Depois disso, Aricka criticou a medida em seu Instagram. Ela fez uma publicação contando o que havia acontecido e incluiu foto de um trecho do despacho policial, informando ainda que iria judicializar o arquivamento. O nome do delegado não foi divulgado na postagem dela.


"Fiz o que qualquer cidadão acredita ser o correto: procurei a delegacia. O resultado? Arquivamento. É nesse momento que muita gente desiste, porque percebe que está lutando sem proteção. Mas é aqui que nasce a diferença: ou você recua ou entende que o problema é maior do que você", disse Aricka Cunha, em publicação.

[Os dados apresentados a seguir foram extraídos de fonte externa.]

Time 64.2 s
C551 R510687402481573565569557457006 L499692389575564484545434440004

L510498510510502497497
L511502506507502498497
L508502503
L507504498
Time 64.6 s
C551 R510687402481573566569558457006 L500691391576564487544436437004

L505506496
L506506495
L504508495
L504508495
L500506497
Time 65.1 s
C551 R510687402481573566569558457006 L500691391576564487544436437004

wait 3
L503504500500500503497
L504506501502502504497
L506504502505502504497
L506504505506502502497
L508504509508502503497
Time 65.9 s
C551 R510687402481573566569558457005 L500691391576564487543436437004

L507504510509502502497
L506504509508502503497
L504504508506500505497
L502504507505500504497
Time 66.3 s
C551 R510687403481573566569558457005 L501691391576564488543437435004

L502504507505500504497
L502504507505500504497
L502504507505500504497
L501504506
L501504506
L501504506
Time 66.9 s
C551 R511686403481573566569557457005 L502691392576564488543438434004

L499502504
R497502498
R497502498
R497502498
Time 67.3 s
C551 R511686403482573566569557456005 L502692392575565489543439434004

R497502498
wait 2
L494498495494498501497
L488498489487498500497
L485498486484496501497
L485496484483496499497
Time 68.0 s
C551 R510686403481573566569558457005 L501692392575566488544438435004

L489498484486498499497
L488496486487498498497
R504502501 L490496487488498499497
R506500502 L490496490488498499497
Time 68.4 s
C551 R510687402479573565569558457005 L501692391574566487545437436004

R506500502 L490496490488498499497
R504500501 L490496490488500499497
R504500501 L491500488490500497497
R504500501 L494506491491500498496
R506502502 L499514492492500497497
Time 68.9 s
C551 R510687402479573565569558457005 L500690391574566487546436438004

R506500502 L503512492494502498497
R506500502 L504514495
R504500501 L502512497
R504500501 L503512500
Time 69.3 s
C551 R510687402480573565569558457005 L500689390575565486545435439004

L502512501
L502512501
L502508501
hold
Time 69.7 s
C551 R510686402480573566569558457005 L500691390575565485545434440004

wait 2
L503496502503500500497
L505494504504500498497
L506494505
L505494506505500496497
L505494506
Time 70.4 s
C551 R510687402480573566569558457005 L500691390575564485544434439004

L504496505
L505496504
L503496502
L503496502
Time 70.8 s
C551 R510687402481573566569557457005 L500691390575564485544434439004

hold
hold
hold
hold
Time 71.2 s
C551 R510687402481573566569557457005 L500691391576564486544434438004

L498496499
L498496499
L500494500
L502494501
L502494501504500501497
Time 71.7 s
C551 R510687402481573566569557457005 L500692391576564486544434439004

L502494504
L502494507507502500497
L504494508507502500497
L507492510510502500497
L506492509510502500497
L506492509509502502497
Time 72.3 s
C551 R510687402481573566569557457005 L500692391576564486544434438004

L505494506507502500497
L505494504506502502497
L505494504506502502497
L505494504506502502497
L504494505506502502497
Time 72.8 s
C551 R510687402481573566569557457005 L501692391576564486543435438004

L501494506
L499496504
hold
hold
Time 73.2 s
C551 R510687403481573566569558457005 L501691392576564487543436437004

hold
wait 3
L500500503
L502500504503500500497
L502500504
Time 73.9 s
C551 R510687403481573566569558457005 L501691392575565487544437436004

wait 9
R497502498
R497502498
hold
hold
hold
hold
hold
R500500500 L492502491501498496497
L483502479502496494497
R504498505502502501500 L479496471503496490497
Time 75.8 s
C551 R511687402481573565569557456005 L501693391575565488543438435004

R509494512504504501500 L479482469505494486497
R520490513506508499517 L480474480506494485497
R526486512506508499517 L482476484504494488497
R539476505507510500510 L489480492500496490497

Aricka sugeriu ainda um sistema policial falho. "Sim, existe perseguição. Sim, o sistema falha. Sim, você pode se sentir sozinho. Mas desistir só fortalece tudo isso", acrescentou na época.
Santos, então, foi até o escritório para prendê-la em flagrante por suposta difamação pública contra ele. Um vídeo divulgado nas redes sociais mostra o momento em que a mulher está sentada e se recusa a levantar diante do homem, que está segurando um fuzil e insistindo pela prisão. Antes de ser conduzida, ela liga para uma representante da OAB (Ordem dos Advogados do Brasil) para comunicar a situação.


Delegado disse que a advogada o difamou. "Falava que registrou a ocorrência e que não foi feito nada por causa da pessoa dela. Mas, na verdade, tinha uma justificativa", afirmou, em gravação enviada a alguns sites de notícias da cidade. Ele explicou que ela foi autuada também por desacato, injúria e desobediência, ocorridas no momento da detenção.

A mulher foi solta no mesmo dia e a Polícia Civil informou que está acompanhando o caso. "O fato foi levado ao conhecimento da Superintendência de Correições e Disciplina que está tomando as providências necessárias para a escorreita apuração do ocorrido", disse a corporação em nota.


O Sistema de Defesa das Prerrogativas da OAB também determinou a imediata instauração de procedimentos contra o delegado. A decisão foi formalizada no dia seguinte à prisão, citando uma "série de violações que ferem o Estatuto da Advocacia, como também os direitos fundamentais da profissional".